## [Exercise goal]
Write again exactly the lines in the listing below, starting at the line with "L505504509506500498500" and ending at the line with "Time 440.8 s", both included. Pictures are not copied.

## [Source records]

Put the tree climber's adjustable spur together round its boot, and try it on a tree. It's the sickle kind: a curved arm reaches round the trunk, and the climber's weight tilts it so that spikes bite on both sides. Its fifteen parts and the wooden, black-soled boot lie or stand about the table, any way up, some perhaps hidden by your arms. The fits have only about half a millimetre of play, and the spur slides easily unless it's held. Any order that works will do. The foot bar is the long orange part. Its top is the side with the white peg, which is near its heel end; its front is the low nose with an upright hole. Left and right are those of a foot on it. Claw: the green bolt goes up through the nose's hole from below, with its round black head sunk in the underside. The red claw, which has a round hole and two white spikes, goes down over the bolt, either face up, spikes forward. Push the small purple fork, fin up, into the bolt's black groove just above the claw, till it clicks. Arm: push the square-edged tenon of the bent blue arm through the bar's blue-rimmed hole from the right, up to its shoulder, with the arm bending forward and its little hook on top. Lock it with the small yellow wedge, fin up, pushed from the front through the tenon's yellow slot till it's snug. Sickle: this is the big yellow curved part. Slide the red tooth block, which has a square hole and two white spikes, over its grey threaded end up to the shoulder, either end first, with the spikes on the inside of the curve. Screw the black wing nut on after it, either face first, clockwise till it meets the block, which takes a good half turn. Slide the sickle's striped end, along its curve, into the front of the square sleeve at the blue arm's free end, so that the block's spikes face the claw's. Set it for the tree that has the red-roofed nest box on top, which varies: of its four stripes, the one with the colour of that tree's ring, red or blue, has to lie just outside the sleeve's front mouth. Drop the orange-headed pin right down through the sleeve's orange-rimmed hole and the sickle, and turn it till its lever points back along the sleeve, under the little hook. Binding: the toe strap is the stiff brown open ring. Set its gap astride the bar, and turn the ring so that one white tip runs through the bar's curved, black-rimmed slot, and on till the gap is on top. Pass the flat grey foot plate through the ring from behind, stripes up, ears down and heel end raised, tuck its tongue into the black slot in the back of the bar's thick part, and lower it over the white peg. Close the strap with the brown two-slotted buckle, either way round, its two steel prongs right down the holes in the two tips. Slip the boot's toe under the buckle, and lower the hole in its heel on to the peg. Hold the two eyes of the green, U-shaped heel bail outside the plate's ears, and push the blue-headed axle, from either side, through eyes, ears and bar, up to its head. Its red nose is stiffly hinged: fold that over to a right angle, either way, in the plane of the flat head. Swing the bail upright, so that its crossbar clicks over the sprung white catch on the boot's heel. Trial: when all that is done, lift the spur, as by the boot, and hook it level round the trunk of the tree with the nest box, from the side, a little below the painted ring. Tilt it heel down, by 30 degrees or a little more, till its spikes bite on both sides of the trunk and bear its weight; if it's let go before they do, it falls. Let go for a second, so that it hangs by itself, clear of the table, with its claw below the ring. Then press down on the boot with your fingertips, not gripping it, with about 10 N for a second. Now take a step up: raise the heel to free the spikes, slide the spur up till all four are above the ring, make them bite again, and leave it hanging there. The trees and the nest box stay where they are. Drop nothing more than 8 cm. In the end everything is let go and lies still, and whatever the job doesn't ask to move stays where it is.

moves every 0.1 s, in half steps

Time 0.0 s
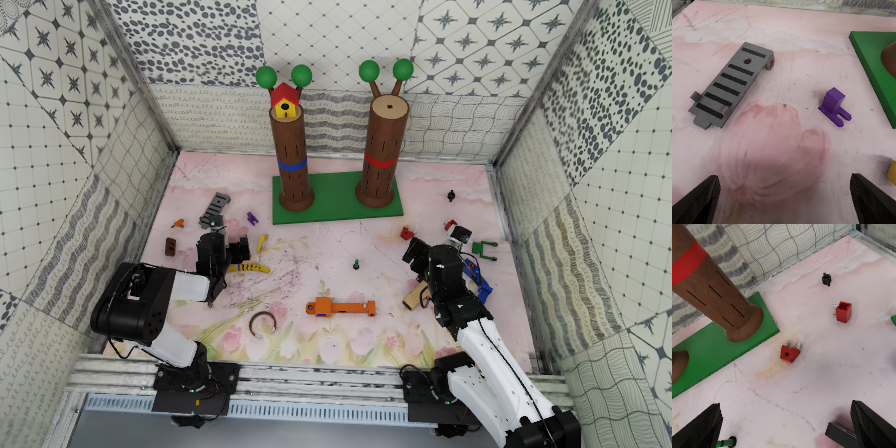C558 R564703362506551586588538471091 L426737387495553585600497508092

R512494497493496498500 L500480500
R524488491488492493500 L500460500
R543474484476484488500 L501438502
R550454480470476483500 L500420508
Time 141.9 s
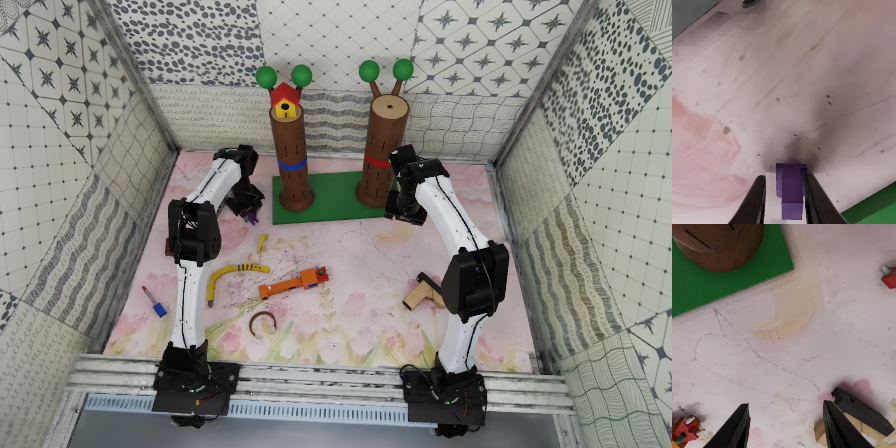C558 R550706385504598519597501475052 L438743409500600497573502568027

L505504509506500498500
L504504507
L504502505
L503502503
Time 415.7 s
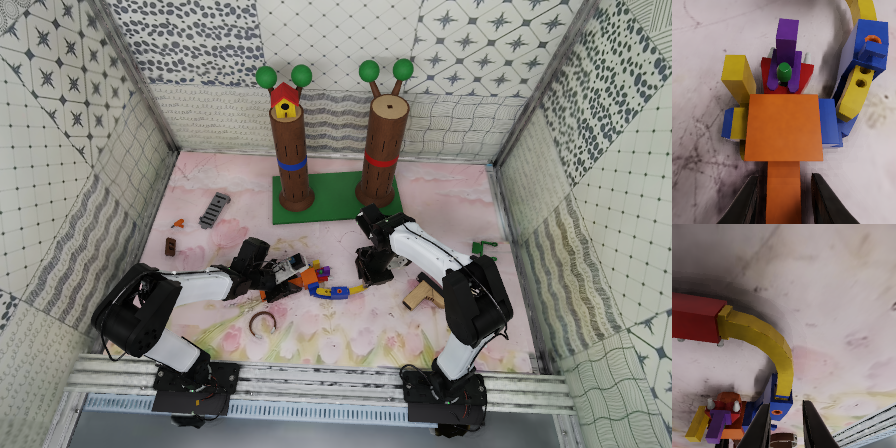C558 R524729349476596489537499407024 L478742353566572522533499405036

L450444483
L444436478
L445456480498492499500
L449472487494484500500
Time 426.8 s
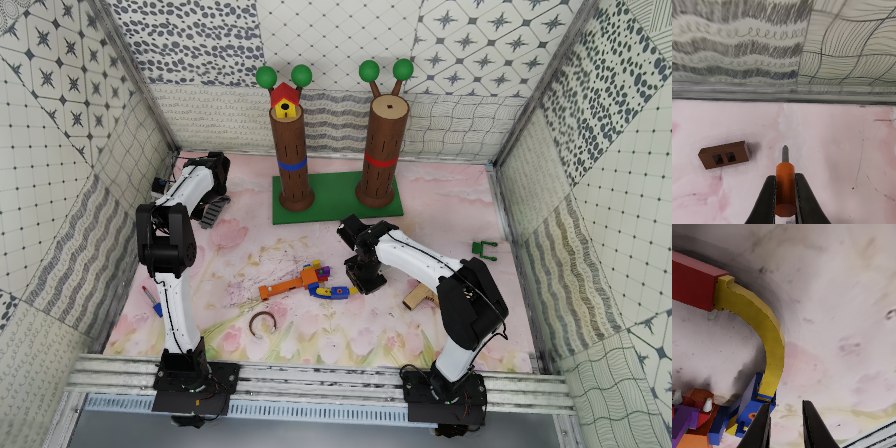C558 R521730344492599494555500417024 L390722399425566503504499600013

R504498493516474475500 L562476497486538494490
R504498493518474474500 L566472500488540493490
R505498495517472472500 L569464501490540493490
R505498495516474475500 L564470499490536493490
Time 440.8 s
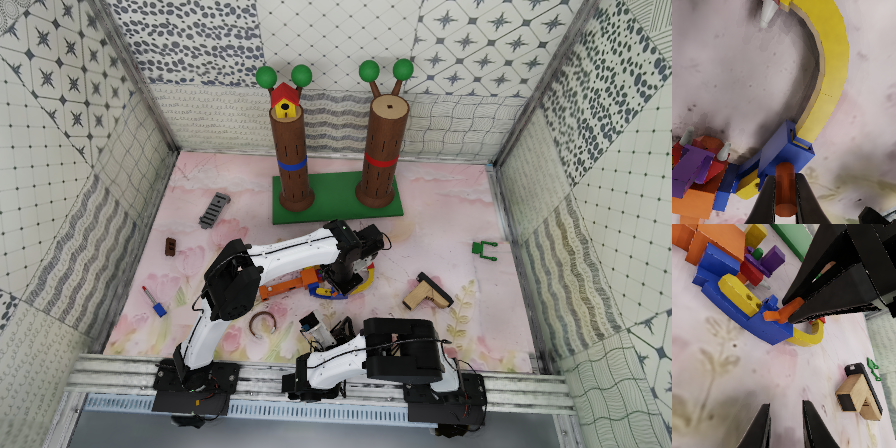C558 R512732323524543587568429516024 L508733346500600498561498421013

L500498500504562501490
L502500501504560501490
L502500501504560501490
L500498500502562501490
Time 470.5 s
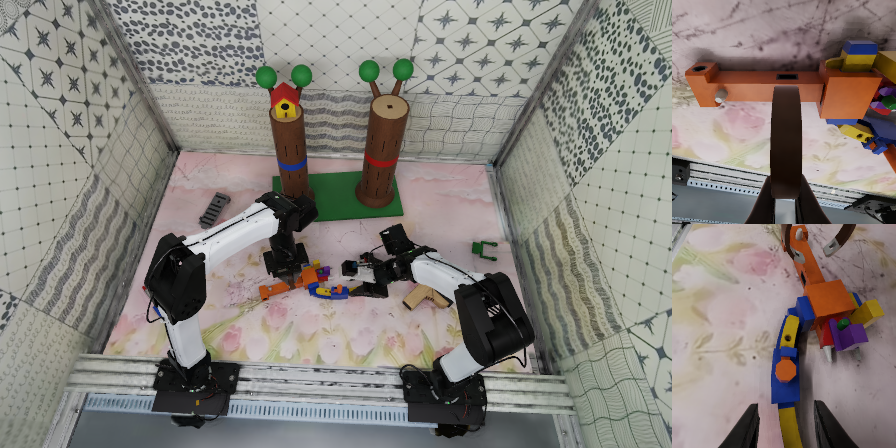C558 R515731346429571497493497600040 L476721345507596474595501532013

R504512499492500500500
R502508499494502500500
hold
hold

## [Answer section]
L505504509506500498500
L504504507
L504502505
L503502503
Time 415.7 s
C558 R524729349476596489537499407024 L478742353566572522533499405036

L450444483
L444436478
L445456480498492499500
L449472487494484500500
Time 426.8 s
C558 R521730344492599494555500417024 L390722399425566503504499600013

R504498493516474475500 L562476497486538494490
R504498493518474474500 L566472500488540493490
R505498495517472472500 L569464501490540493490
R505498495516474475500 L564470499490536493490
Time 440.8 s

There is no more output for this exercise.